Why It’s Important to Never Stop Dreaming In College

You ever just zone out in class and try to think of the million dollar idea that could get you out of all the debt you’re accumulating while you fail to pay attention? Same. At least once a day I sit in class and daydream about different ideas that could make me rich. Some people might say this is a bad thing because I’m missing information from class, but I challenge this is a good thing and I want to explain why you should never stop dreaming in college.

First let’s think about actual dreaming and how great it is. You get to see things that might never happen in real life, whether it’s good or bad, and it’s a miraculous feat of your brain no matter what. Now, sleep dreaming is important because it improves memory, lowers stress, and promotes creativity which carries over to daydreaming in college:

Helps Creativity

Sometimes projects call for creativity, like the one time I had a group project and we had to think of a new product and an entire marketing plan behind it. We knew how to do the planning, but we needed the product, which was the hardest part. Eventually we came up with the Friendzone App; basically an app to meet people of any gender in your area based on mutual interests with the strict purpose for friendships, not romantic intentions.

This idea was the spawn of a lot of daydreaming. For my part it came fro
m when I interned in Missouri over the summer and didn’t know anybody there. I just wanted a friend to show me around and grab a beer with and I wished there was a match.com for friends. My daydreaming helped take this abstract concept and make it more concrete and tangible (By the way, for those intrigued by the idea, I have the marketing plan and friends who are looking to start it up, so if you’re looking to invest let me know)

When we let our minds wander we do our best work, which is what creative people are able to do and creative people are often more successful, but daydreaming also improves your working memory.

Improves Working Memory

A study done at the University of Wisconsin (Ayyy!) shows daydreaming correlates with higher functioning in working memory. Additionally, daydreamers’ minds wander because they have too much extra capacity to focus on the tasks at hand. This means you can multitask and retain more information in the face of distractions.

So you can leave class, talk to a friend, pick up eggs at Kwik Trip because they’re only 99 cents compared to other superstores, and then still remember to fill out the job application your professor told you to do. Next time your teacher tells you to get your head out of the clouds just respond, “I’m strengthening my working memory!” and later you’ll be able to successfully encode that information and remember it for a later.

Along with improving your working memory, sometimes you just need to daydream to get your through the day and keep hoping you’ll come up with the next great idea. Until then, you can rejoice in the fact daydreaming also improves your mood.

It Improves Your’s and Others’ Moods

One day I sprinted home, burst through the door, forced my roommate Ryan to stop doing dishes, and sit down to help me plan our future brewery. I was so excited about this “million dollar idea” it rubbed off on Ryan and his exact words were, “I’m loving all this positive energy right now!”
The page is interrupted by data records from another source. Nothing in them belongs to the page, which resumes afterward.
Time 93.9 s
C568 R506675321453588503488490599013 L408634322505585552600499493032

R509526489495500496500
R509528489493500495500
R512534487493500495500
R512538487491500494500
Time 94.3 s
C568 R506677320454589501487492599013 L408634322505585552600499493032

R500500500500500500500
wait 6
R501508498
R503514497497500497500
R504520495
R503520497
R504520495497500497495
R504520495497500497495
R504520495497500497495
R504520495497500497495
It’s true, I thought of a brilliant idea for a brewery which I would share here but you may take it and that just wouldn’t be fair. I had the idea, the target audience, and the entire marketing plan laid out within an hour and a half. I was stoked! But I forgot one thing…I have no clue how to brew beer. Yeah I know, I can sit and learn the art and trade and eventually make a beer I could sit down and say, “This isn’t the worst thing I’ve ever tried to drink,” but it takes years to perfect that craft and I have student loans to pay off now!
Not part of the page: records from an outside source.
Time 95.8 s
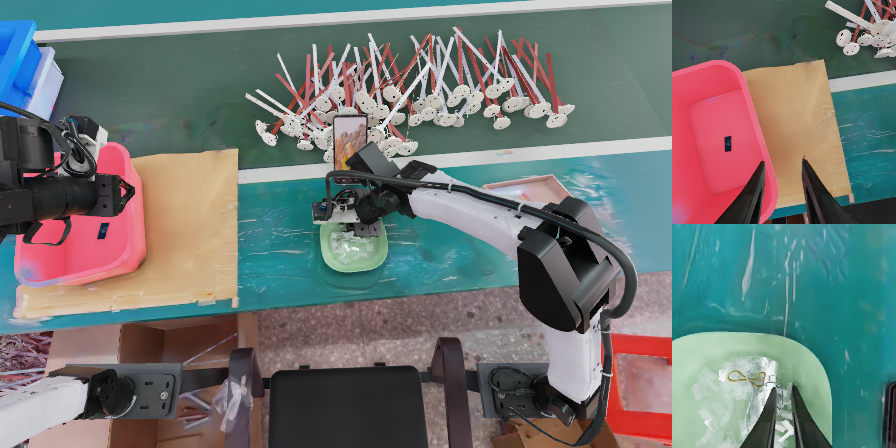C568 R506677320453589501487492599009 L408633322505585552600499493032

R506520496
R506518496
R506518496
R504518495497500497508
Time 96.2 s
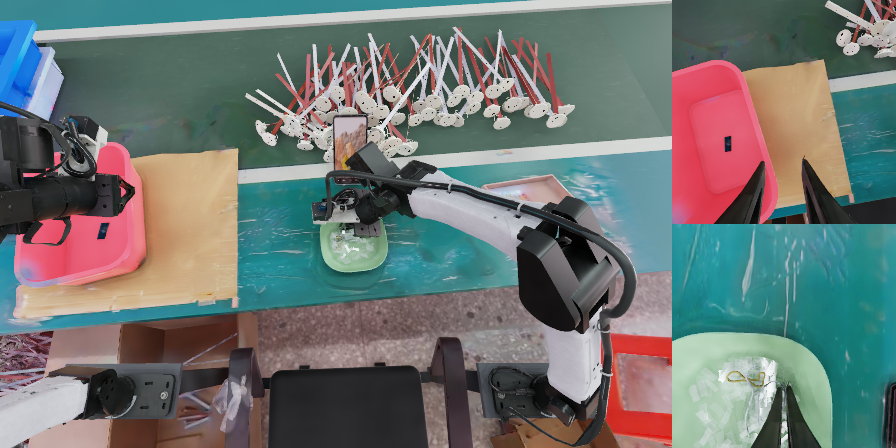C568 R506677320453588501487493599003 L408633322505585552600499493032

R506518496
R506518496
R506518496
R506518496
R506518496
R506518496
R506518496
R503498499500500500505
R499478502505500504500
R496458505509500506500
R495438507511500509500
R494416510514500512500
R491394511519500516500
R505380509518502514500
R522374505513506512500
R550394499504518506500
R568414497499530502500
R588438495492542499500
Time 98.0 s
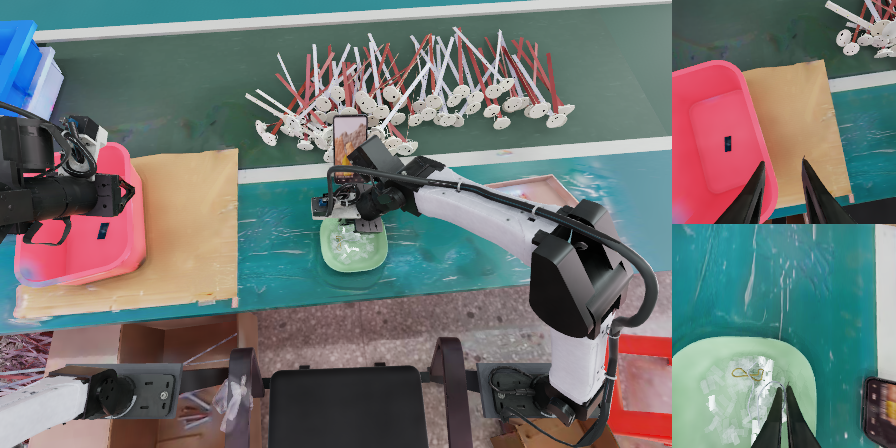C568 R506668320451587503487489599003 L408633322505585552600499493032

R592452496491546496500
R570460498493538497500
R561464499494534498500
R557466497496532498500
My point isn’t the fact my dream of owning a brewery may never come true, but I did have a dream of doing so and that dream improved my mood, and Ryan’s, significantly. We felt like we could conquer the world after building this dream together and from that moment on in the day we felt motivated and got all of our work done faster than ever.
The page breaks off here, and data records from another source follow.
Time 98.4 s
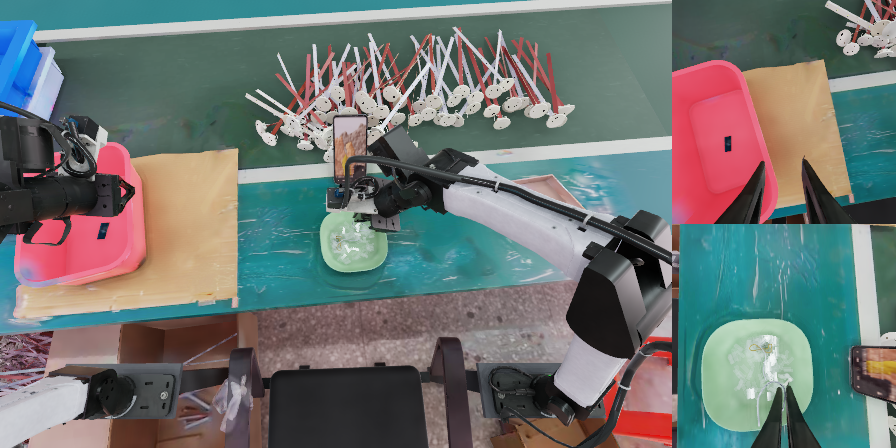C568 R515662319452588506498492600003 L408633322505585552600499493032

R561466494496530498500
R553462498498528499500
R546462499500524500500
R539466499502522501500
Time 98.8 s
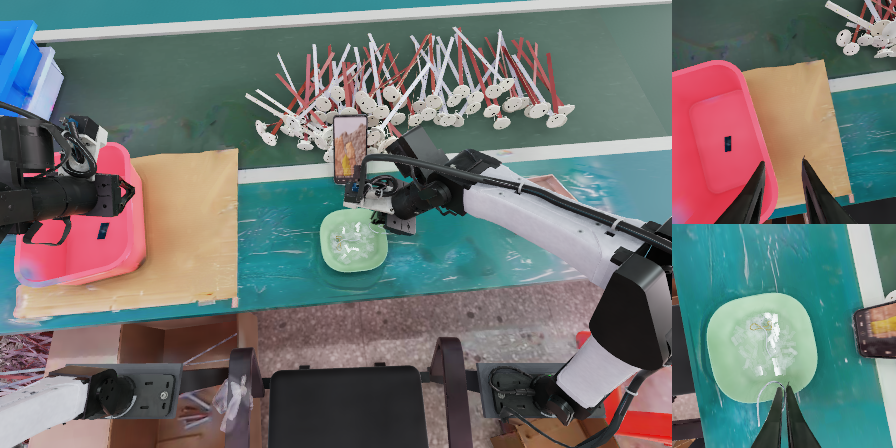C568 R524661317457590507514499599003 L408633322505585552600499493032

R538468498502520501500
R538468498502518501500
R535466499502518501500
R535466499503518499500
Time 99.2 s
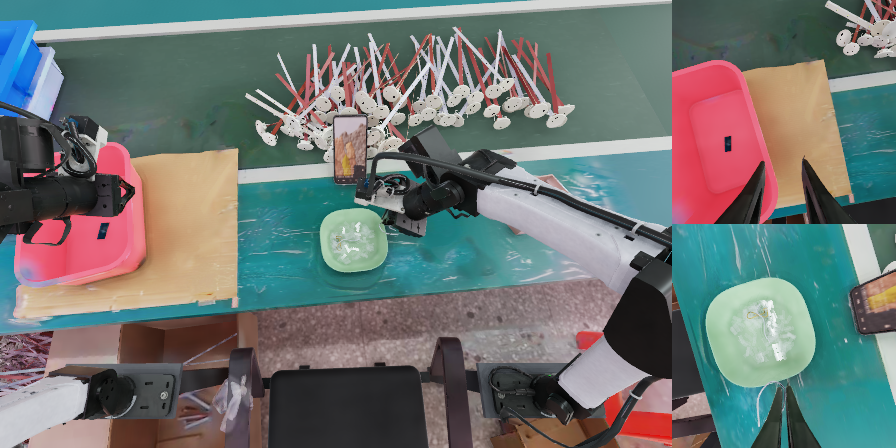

This is the main reason I dream, to improve my mood. I like to think of what-ifs, potential outcomes, and happy memories and when I think about these I immediately feel better and when one person feels happier it rubs off on others. Another reason I daydream is because of the potential that can come. There’s the old saying if you can dream it, you can do it, but I was once told, “If you don’t dream it, you won’t do it.” It’s a life lesson I learned from Chris Rudolph at the American Family Dream Bank in Madison, WI, and it’s true, if you don’t conceive a dream first, you will never take the steps toward that dream.

So I have the dream of opening a brewery or a coffee and doughnut shop and because I have that dream it means there is potential for it to come true. Maybe not now or in the near future but so long as I’m dreaming, I’m happy and content and working my way toward success.